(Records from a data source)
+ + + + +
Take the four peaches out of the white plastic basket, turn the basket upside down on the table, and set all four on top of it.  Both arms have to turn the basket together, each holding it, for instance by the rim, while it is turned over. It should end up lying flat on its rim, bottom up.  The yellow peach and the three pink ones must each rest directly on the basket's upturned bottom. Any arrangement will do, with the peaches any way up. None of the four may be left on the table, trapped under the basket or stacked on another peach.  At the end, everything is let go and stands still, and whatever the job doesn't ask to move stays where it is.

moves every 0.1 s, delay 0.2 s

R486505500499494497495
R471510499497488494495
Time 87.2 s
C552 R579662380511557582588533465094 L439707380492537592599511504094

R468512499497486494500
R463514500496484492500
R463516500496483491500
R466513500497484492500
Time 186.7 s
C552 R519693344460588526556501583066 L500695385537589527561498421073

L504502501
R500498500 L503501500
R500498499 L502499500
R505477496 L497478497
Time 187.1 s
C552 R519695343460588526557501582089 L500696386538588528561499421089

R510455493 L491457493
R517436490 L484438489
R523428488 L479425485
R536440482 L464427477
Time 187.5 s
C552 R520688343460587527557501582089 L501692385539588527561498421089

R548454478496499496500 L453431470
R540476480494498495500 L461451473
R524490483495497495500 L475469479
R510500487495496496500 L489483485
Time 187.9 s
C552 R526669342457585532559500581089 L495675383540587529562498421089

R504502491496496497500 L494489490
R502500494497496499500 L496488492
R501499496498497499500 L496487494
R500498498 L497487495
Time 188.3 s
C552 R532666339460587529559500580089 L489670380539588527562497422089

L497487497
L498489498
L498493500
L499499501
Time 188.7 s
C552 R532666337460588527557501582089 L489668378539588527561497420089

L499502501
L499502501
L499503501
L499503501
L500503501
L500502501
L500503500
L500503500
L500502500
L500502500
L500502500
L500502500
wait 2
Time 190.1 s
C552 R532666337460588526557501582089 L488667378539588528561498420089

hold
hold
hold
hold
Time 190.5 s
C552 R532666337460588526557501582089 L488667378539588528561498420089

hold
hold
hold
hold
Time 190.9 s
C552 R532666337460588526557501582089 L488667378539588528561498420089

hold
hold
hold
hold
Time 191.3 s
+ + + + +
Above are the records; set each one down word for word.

Take the four peaches out of the white plastic basket, turn the basket upside down on the table, and set all four on top of it.  Both arms have to turn the basket together, each holding it, for instance by the rim, while it is turned over. It should end up lying flat on its rim, bottom up.  The yellow peach and the three pink ones must each rest directly on the basket's upturned bottom. Any arrangement will do, with the peaches any way up. None of the four may be left on the table, trapped under the basket or stacked on another peach.  At the end, everything is let go and stands still, and whatever the job doesn't ask to move stays where it is.

moves every 0.1 s, delay 0.2 s

R486505500499494497495
R471510499497488494495
Time 87.2 s
C552 R579662380511557582588533465094 L439707380492537592599511504094

R468512499497486494500
R463514500496484492500
R463516500496483491500
R466513500497484492500
Time 186.7 s
C552 R519693344460588526556501583066 L500695385537589527561498421073

L504502501
R500498500 L503501500
R500498499 L502499500
R505477496 L497478497
Time 187.1 s
C552 R519695343460588526557501582089 L500696386538588528561499421089

R510455493 L491457493
R517436490 L484438489
R523428488 L479425485
R536440482 L464427477
Time 187.5 s
C552 R520688343460587527557501582089 L501692385539588527561498421089

R548454478496499496500 L453431470
R540476480494498495500 L461451473
R524490483495497495500 L475469479
R510500487495496496500 L489483485
Time 187.9 s
C552 R526669342457585532559500581089 L495675383540587529562498421089

R504502491496496497500 L494489490
R502500494497496499500 L496488492
R501499496498497499500 L496487494
R500498498 L497487495
Time 188.3 s
C552 R532666339460587529559500580089 L489670380539588527562497422089

L497487497
L498489498
L498493500
L499499501
Time 188.7 s
C552 R532666337460588527557501582089 L489668378539588527561497420089

L499502501
L499502501
L499503501
L499503501
L500503501
L500502501
L500503500
L500503500
L500502500
L500502500
L500502500
L500502500
wait 2
Time 190.1 s
C552 R532666337460588526557501582089 L488667378539588528561498420089

hold
hold
hold
hold
Time 190.5 s
C552 R532666337460588526557501582089 L488667378539588528561498420089

hold
hold
hold
hold
Time 190.9 s
C552 R532666337460588526557501582089 L488667378539588528561498420089

hold
hold
hold
hold
Time 191.3 s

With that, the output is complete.